Und da ist noch eine zweite wichtige Beobachtung, die wir hier in unserer alttestamentlichen Lesung machen können: „Nun vergib doch diese Missetat uns, den Dienern des Gottes, deines Vaters“, so bitten die Brüder den Joseph nach der Übersetzung Martin Luthers. Doch wörtlich heißt es eigentlich: „Nun trage doch diese Missetat weg, beseitige sie!“ Doch das kann der Joseph nicht, darauf kann er nicht eingehen. „Stehe ich denn an Gottes statt?“ – So fragt er. Schuld tragen und wegnehmen, das kann kein Mensch. Das kann wirklich nur Gott allein. Das kann wirklich nur der eine, an dem Menschen so böse gehandelt haben und bei dem Gott doch aus diesem Bösen unendlich Gutes hat entstehen lassen. Das kann nur Christus selber, der unendlich Böses hat erleiden müssen, der unschuldig ans Kreuz genagelt worden ist. Doch aus dem, was Menschen ihm Böses angetan haben, hat Gott eben auch unendlich Gutes entstehen lassen – Heil für die ganze Welt. Denn der, der da am Kreuz gehangen hat, der hat tatsächlich die Sünde der ganzen Welt getragen, er, das Lamm Gottes, er, den wir mit eben diesen Worten in jedem Gottesdienst anbeten bei der Feier des Heiligen Mahls. Christus trägt die Schuld der ganzen Welt. Er hat auch die Strafe für die Schuld des iranischen Regimes auf sich genommen, die Strafe für die Schuld der Taliban, hat auch für sie am Kreuz gehangen. Und er hat eben auch deine Schuld auf sich genommen und weggenommen – auch die Schuld, die du selber gar nicht mehr in Ordnung bringen kannst, auch die Schuld, die ein anderer Mensch dir vielleicht überhaupt nicht vergeben will und wird. Da, wo wir Menschen mit der Aufarbeitung von Schuld und Versagen an unsere Grenzen stoßen und nicht mehr weiterkommen, da fängt Christus erst an, trägt unsere Schuld, schleppt sich mit ihr ab, damit sie nicht länger unser Leben vergiften und kaputt machen kann.
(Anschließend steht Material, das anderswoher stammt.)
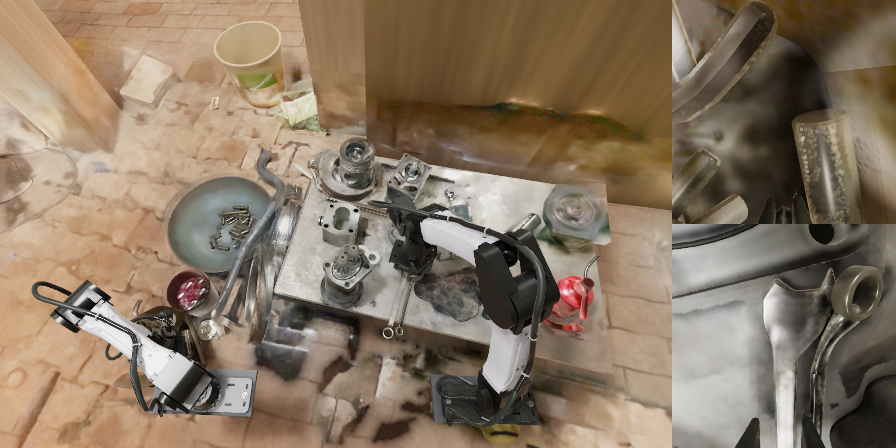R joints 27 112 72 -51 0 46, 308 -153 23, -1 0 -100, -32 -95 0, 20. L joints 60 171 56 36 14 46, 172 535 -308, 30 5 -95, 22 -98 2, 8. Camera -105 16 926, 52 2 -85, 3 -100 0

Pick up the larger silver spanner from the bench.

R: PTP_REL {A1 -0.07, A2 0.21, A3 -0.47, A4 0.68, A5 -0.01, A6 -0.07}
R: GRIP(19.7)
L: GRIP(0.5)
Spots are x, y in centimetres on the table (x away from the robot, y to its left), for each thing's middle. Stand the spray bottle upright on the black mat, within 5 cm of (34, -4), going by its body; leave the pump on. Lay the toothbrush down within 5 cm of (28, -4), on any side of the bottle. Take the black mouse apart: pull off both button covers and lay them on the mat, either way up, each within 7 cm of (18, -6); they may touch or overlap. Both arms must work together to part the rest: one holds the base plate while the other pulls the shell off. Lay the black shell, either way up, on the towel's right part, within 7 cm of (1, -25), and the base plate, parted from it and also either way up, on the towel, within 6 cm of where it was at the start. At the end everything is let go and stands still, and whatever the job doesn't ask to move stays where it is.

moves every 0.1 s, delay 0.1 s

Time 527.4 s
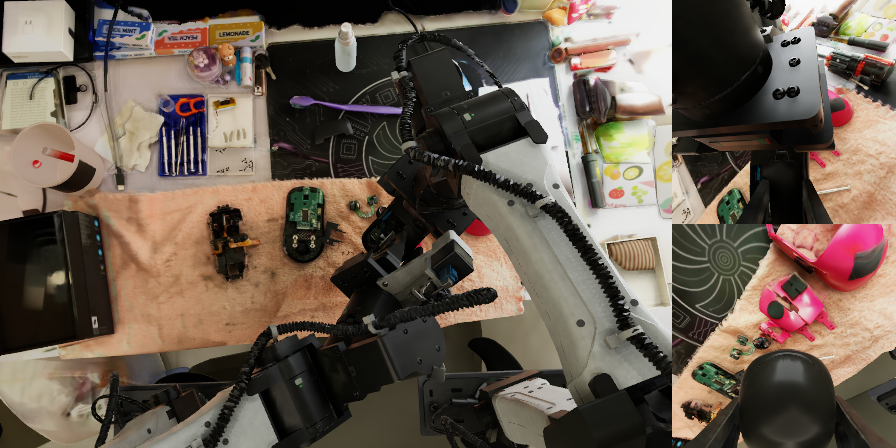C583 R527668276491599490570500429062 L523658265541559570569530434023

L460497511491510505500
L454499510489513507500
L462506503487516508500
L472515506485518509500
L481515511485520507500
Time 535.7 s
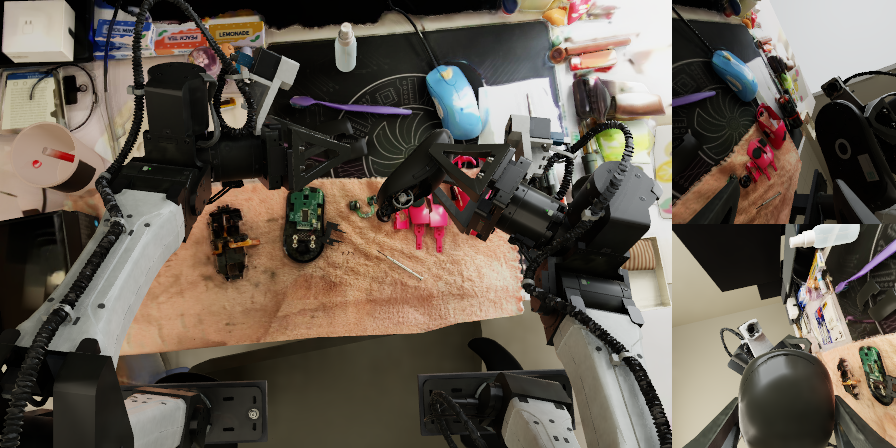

Lasst euren Blick darum immer wieder von eurer Schuld und von der Schuld der anderen hin auf Christus lenken! Staunt immer wieder neu über das Wunder, wie Gott aus Bösem Gutes wirken kann! Auch wenn ihr es jetzt noch nicht sehen könnt: Gott wird auch eure Lebensgeschichte einmal zu einem richtig guten Ende, zu einem echten happy end führen, zu einem viel schöneren noch als bei Joseph damals: Er will euch dahin führen, wo es einmal keine Tränen über erlittenes Unrecht, wo es keine Angst, keine quälende Schuld mehr geben wird: dahin, wo wir einmal für immer bei dem sein und den sehen werden, der die Sünde der Welt, der auch unsere Schuld getragen hat. Das ist unser Ziel, und das macht Versöhnung möglich, jawohl, schon hier und jetzt. Amen.